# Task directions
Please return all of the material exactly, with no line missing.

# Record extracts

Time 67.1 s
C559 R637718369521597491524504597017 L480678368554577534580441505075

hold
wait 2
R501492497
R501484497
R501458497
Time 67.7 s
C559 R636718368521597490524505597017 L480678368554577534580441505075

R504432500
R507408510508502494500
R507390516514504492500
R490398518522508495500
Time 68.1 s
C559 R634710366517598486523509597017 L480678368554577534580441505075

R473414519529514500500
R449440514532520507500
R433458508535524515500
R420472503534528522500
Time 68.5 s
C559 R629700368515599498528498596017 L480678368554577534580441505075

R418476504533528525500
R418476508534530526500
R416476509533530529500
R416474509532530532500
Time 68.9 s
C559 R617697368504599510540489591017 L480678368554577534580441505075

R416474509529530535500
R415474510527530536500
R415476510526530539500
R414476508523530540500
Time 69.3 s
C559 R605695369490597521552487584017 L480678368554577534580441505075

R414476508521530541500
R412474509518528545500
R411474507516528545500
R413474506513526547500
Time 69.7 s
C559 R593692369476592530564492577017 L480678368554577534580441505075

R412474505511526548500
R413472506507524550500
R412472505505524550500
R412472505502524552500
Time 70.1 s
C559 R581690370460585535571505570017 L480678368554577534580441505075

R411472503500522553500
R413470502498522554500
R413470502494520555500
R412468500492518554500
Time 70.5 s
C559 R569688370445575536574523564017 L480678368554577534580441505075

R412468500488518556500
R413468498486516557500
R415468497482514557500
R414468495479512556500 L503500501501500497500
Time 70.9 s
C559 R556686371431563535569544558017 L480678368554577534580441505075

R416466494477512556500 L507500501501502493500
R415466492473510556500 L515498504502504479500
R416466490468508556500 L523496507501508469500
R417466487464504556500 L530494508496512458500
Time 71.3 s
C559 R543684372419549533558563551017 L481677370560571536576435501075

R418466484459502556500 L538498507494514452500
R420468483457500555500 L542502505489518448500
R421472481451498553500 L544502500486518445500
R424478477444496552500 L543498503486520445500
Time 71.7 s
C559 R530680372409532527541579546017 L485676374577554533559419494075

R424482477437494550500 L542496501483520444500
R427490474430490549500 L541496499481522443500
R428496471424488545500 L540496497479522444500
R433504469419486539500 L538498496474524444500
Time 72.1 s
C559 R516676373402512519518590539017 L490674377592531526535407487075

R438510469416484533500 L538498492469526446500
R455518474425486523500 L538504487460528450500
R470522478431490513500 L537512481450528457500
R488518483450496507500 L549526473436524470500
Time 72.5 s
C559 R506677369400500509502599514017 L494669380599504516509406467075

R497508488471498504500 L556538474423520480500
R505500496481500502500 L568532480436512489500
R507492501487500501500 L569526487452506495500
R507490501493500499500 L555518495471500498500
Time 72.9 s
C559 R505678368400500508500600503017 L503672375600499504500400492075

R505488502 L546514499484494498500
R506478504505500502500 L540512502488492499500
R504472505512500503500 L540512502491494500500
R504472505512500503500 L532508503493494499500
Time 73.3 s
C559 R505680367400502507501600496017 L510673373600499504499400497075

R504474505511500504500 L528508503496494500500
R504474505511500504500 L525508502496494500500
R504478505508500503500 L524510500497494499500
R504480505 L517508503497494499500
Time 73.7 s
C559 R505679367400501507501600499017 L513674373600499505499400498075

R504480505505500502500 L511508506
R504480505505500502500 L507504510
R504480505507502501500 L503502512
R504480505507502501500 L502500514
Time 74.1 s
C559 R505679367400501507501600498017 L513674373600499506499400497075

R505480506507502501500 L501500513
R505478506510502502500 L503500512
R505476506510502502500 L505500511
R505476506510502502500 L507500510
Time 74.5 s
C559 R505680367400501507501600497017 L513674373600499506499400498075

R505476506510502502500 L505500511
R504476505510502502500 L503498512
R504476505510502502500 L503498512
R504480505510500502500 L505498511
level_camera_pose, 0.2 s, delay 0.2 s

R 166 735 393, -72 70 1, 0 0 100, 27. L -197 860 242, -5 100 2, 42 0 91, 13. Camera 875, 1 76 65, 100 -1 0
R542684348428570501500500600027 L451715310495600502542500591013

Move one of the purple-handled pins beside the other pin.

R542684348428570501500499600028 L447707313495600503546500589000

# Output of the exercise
Time 67.1 s
C559 R637718369521597491524504597017 L480678368554577534580441505075

hold
wait 2
R501492497
R501484497
R501458497
Time 67.7 s
C559 R636718368521597490524505597017 L480678368554577534580441505075

R504432500
R507408510508502494500
R507390516514504492500
R490398518522508495500
Time 68.1 s
C559 R634710366517598486523509597017 L480678368554577534580441505075

R473414519529514500500
R449440514532520507500
R433458508535524515500
R420472503534528522500
Time 68.5 s
C559 R629700368515599498528498596017 L480678368554577534580441505075

R418476504533528525500
R418476508534530526500
R416476509533530529500
R416474509532530532500
Time 68.9 s
C559 R617697368504599510540489591017 L480678368554577534580441505075

R416474509529530535500
R415474510527530536500
R415476510526530539500
R414476508523530540500
Time 69.3 s
C559 R605695369490597521552487584017 L480678368554577534580441505075

R414476508521530541500
R412474509518528545500
R411474507516528545500
R413474506513526547500
Time 69.7 s
C559 R593692369476592530564492577017 L480678368554577534580441505075

R412474505511526548500
R413472506507524550500
R412472505505524550500
R412472505502524552500
Time 70.1 s
C559 R581690370460585535571505570017 L480678368554577534580441505075

R411472503500522553500
R413470502498522554500
R413470502494520555500
R412468500492518554500
Time 70.5 s
C559 R569688370445575536574523564017 L480678368554577534580441505075

R412468500488518556500
R413468498486516557500
R415468497482514557500
R414468495479512556500 L503500501501500497500
Time 70.9 s
C559 R556686371431563535569544558017 L480678368554577534580441505075

R416466494477512556500 L507500501501502493500
R415466492473510556500 L515498504502504479500
R416466490468508556500 L523496507501508469500
R417466487464504556500 L530494508496512458500
Time 71.3 s
C559 R543684372419549533558563551017 L481677370560571536576435501075

R418466484459502556500 L538498507494514452500
R420468483457500555500 L542502505489518448500
R421472481451498553500 L544502500486518445500
R424478477444496552500 L543498503486520445500
Time 71.7 s
C559 R530680372409532527541579546017 L485676374577554533559419494075

R424482477437494550500 L542496501483520444500
R427490474430490549500 L541496499481522443500
R428496471424488545500 L540496497479522444500
R433504469419486539500 L538498496474524444500
Time 72.1 s
C559 R516676373402512519518590539017 L490674377592531526535407487075

R438510469416484533500 L538498492469526446500
R455518474425486523500 L538504487460528450500
R470522478431490513500 L537512481450528457500
R488518483450496507500 L549526473436524470500
Time 72.5 s
C559 R506677369400500509502599514017 L494669380599504516509406467075

R497508488471498504500 L556538474423520480500
R505500496481500502500 L568532480436512489500
R507492501487500501500 L569526487452506495500
R507490501493500499500 L555518495471500498500
Time 72.9 s
C559 R505678368400500508500600503017 L503672375600499504500400492075

R505488502 L546514499484494498500
R506478504505500502500 L540512502488492499500
R504472505512500503500 L540512502491494500500
R504472505512500503500 L532508503493494499500
Time 73.3 s
C559 R505680367400502507501600496017 L510673373600499504499400497075

R504474505511500504500 L528508503496494500500
R504474505511500504500 L525508502496494500500
R504478505508500503500 L524510500497494499500
R504480505 L517508503497494499500
Time 73.7 s
C559 R505679367400501507501600499017 L513674373600499505499400498075

R504480505505500502500 L511508506
R504480505505500502500 L507504510
R504480505507502501500 L503502512
R504480505507502501500 L502500514
Time 74.1 s
C559 R505679367400501507501600498017 L513674373600499506499400497075

R505480506507502501500 L501500513
R505478506510502502500 L503500512
R505476506510502502500 L505500511
R505476506510502502500 L507500510
Time 74.5 s
C559 R505680367400501507501600497017 L513674373600499506499400498075

R505476506510502502500 L505500511
R504476505510502502500 L503498512
R504476505510502502500 L503498512
R504480505510500502500 L505498511
level_camera_pose, 0.2 s, delay 0.2 s

R 166 735 393, -72 70 1, 0 0 100, 27. L -197 860 242, -5 100 2, 42 0 91, 13. Camera 875, 1 76 65, 100 -1 0
R542684348428570501500500600027 L451715310495600502542500591013

Move one of the purple-handled pins beside the other pin.

R542684348428570501500499600028 L447707313495600503546500589000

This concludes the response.